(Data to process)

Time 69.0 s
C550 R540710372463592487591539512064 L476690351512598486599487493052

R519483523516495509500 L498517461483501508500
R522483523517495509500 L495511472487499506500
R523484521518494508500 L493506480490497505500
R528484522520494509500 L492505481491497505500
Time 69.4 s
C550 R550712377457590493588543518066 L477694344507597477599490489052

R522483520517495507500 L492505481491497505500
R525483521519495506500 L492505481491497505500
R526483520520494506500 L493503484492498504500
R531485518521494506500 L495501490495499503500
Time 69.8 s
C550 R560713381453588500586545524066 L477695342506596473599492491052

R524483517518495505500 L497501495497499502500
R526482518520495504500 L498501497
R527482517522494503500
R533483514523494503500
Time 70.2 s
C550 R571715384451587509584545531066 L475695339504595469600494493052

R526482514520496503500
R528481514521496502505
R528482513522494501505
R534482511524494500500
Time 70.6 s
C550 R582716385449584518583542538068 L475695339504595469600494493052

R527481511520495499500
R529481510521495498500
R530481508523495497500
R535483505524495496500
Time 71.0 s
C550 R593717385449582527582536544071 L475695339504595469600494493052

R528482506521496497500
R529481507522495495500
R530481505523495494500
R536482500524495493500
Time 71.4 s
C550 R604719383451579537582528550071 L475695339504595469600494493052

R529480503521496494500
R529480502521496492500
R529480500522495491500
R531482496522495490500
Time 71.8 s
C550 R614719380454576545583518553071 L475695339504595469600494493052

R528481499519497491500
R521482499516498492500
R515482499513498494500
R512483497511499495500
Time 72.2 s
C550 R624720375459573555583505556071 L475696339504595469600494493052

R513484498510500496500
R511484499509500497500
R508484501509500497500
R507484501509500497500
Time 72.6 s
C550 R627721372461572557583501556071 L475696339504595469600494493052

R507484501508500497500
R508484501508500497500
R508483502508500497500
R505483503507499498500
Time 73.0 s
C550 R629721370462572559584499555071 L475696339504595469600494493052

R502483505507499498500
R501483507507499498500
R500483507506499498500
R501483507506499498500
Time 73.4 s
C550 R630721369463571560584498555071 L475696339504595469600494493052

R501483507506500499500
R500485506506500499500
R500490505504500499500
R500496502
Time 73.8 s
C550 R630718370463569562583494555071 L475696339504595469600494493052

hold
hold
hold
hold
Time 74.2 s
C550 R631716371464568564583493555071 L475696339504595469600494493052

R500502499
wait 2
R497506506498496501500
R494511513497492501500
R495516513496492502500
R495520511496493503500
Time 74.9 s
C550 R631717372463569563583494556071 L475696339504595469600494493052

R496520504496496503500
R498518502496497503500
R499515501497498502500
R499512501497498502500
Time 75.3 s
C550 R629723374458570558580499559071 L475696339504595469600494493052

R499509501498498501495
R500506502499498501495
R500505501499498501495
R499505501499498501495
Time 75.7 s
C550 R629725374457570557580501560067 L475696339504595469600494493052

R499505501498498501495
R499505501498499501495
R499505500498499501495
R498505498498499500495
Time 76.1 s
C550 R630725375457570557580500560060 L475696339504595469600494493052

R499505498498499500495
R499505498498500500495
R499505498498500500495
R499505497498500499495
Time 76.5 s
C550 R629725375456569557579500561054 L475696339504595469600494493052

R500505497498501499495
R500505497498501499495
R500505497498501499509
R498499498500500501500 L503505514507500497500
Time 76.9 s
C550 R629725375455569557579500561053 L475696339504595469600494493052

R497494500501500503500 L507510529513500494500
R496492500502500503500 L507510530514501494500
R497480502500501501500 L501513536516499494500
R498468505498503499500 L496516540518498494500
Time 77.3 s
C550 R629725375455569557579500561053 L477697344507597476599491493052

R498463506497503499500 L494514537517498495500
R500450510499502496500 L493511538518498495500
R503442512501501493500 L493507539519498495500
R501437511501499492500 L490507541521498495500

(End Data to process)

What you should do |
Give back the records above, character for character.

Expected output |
Time 69.0 s
C550 R540710372463592487591539512064 L476690351512598486599487493052

R519483523516495509500 L498517461483501508500
R522483523517495509500 L495511472487499506500
R523484521518494508500 L493506480490497505500
R528484522520494509500 L492505481491497505500
Time 69.4 s
C550 R550712377457590493588543518066 L477694344507597477599490489052

R522483520517495507500 L492505481491497505500
R525483521519495506500 L492505481491497505500
R526483520520494506500 L493503484492498504500
R531485518521494506500 L495501490495499503500
Time 69.8 s
C550 R560713381453588500586545524066 L477695342506596473599492491052

R524483517518495505500 L497501495497499502500
R526482518520495504500 L498501497
R527482517522494503500
R533483514523494503500
Time 70.2 s
C550 R571715384451587509584545531066 L475695339504595469600494493052

R526482514520496503500
R528481514521496502505
R528482513522494501505
R534482511524494500500
Time 70.6 s
C550 R582716385449584518583542538068 L475695339504595469600494493052

R527481511520495499500
R529481510521495498500
R530481508523495497500
R535483505524495496500
Time 71.0 s
C550 R593717385449582527582536544071 L475695339504595469600494493052

R528482506521496497500
R529481507522495495500
R530481505523495494500
R536482500524495493500
Time 71.4 s
C550 R604719383451579537582528550071 L475695339504595469600494493052

R529480503521496494500
R529480502521496492500
R529480500522495491500
R531482496522495490500
Time 71.8 s
C550 R614719380454576545583518553071 L475695339504595469600494493052

R528481499519497491500
R521482499516498492500
R515482499513498494500
R512483497511499495500
Time 72.2 s
C550 R624720375459573555583505556071 L475696339504595469600494493052

R513484498510500496500
R511484499509500497500
R508484501509500497500
R507484501509500497500
Time 72.6 s
C550 R627721372461572557583501556071 L475696339504595469600494493052

R507484501508500497500
R508484501508500497500
R508483502508500497500
R505483503507499498500
Time 73.0 s
C550 R629721370462572559584499555071 L475696339504595469600494493052

R502483505507499498500
R501483507507499498500
R500483507506499498500
R501483507506499498500
Time 73.4 s
C550 R630721369463571560584498555071 L475696339504595469600494493052

R501483507506500499500
R500485506506500499500
R500490505504500499500
R500496502
Time 73.8 s
C550 R630718370463569562583494555071 L475696339504595469600494493052

hold
hold
hold
hold
Time 74.2 s
C550 R631716371464568564583493555071 L475696339504595469600494493052

R500502499
wait 2
R497506506498496501500
R494511513497492501500
R495516513496492502500
R495520511496493503500
Time 74.9 s
C550 R631717372463569563583494556071 L475696339504595469600494493052

R496520504496496503500
R498518502496497503500
R499515501497498502500
R499512501497498502500
Time 75.3 s
C550 R629723374458570558580499559071 L475696339504595469600494493052

R499509501498498501495
R500506502499498501495
R500505501499498501495
R499505501499498501495
Time 75.7 s
C550 R629725374457570557580501560067 L475696339504595469600494493052

R499505501498498501495
R499505501498499501495
R499505500498499501495
R498505498498499500495
Time 76.1 s
C550 R630725375457570557580500560060 L475696339504595469600494493052

R499505498498499500495
R499505498498500500495
R499505498498500500495
R499505497498500499495
Time 76.5 s
C550 R629725375456569557579500561054 L475696339504595469600494493052

R500505497498501499495
R500505497498501499495
R500505497498501499509
R498499498500500501500 L503505514507500497500
Time 76.9 s
C550 R629725375455569557579500561053 L475696339504595469600494493052

R497494500501500503500 L507510529513500494500
R496492500502500503500 L507510530514501494500
R497480502500501501500 L501513536516499494500
R498468505498503499500 L496516540518498494500
Time 77.3 s
C550 R629725375455569557579500561053 L477697344507597476599491493052

R498463506497503499500 L494514537517498495500
R500450510499502496500 L493511538518498495500
R503442512501501493500 L493507539519498495500
R501437511501499492500 L490507541521498495500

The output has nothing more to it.